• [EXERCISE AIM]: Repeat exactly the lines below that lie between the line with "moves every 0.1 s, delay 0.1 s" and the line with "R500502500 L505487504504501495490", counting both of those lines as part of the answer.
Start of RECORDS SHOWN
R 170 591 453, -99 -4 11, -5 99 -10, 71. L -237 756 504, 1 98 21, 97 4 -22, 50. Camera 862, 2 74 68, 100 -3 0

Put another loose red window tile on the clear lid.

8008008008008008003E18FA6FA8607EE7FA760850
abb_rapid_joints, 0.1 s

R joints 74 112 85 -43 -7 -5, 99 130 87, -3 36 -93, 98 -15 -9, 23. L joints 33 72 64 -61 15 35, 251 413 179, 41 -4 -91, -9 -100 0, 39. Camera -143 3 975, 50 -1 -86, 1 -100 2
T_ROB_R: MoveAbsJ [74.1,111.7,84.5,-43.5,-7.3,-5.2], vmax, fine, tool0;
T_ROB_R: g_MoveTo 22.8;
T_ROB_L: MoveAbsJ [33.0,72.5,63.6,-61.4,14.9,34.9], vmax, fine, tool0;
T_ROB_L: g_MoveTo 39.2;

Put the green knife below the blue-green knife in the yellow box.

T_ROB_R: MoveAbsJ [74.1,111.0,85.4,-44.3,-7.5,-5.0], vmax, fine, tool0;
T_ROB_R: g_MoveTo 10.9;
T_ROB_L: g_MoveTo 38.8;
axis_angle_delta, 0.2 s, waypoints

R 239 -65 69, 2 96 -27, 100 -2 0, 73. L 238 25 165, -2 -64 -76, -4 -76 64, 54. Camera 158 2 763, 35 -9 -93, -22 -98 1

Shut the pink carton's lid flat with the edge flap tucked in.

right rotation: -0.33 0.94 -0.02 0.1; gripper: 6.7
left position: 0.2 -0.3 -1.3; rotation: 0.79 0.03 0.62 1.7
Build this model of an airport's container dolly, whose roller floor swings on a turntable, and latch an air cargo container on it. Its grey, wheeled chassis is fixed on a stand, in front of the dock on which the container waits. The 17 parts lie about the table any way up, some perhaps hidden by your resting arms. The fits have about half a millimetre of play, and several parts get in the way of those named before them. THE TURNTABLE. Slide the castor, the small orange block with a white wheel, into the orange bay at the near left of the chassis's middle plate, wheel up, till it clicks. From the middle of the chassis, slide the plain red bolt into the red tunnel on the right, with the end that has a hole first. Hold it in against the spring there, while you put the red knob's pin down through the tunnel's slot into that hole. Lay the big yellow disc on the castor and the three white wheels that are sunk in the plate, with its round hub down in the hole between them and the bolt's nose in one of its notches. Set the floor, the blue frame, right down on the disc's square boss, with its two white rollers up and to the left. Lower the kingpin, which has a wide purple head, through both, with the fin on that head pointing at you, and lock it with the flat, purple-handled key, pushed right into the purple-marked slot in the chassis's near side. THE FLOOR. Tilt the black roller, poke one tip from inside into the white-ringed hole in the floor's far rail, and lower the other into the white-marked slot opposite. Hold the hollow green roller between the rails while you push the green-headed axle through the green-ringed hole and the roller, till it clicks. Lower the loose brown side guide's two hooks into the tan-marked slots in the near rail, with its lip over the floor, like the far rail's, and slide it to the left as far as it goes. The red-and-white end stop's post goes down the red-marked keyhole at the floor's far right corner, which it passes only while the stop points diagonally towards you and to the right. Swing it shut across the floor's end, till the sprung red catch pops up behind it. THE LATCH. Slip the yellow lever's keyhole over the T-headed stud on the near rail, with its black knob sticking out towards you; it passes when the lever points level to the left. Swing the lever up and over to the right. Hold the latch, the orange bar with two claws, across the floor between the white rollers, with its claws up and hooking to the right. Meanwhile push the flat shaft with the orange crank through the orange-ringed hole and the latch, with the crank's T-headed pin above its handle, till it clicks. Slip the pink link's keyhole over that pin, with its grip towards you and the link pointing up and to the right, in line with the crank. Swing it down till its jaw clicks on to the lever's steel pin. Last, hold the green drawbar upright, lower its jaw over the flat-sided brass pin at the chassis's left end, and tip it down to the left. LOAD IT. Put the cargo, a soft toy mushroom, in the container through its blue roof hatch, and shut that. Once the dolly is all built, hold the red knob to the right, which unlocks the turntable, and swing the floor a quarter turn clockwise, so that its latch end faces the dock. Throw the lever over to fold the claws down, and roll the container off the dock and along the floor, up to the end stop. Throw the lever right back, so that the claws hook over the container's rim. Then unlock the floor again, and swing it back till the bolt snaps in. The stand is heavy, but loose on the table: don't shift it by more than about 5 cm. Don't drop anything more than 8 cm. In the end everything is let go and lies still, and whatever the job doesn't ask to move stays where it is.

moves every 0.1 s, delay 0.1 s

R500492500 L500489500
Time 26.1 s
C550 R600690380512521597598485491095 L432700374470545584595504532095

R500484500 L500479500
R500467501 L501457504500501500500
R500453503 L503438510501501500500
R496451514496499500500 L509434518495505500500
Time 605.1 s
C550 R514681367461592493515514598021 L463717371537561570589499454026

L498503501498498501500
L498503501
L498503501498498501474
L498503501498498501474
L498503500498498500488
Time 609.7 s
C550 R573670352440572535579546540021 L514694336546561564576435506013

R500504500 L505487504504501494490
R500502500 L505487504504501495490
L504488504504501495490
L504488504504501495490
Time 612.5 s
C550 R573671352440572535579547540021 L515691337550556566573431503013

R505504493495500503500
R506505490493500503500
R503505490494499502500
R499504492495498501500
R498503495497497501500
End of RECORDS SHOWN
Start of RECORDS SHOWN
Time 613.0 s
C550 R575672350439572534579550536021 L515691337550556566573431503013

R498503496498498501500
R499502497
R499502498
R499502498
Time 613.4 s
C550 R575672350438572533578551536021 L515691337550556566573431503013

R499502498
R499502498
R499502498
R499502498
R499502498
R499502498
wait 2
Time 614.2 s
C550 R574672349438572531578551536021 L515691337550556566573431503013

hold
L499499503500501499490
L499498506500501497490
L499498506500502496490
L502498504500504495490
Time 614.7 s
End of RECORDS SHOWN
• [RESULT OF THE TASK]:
moves every 0.1 s, delay 0.1 s

R500492500 L500489500
Time 26.1 s
C550 R600690380512521597598485491095 L432700374470545584595504532095

R500484500 L500479500
R500467501 L501457504500501500500
R500453503 L503438510501501500500
R496451514496499500500 L509434518495505500500
Time 605.1 s
C550 R514681367461592493515514598021 L463717371537561570589499454026

L498503501498498501500
L498503501
L498503501498498501474
L498503501498498501474
L498503500498498500488
Time 609.7 s
C550 R573670352440572535579546540021 L514694336546561564576435506013

R500504500 L505487504504501494490
R500502500 L505487504504501495490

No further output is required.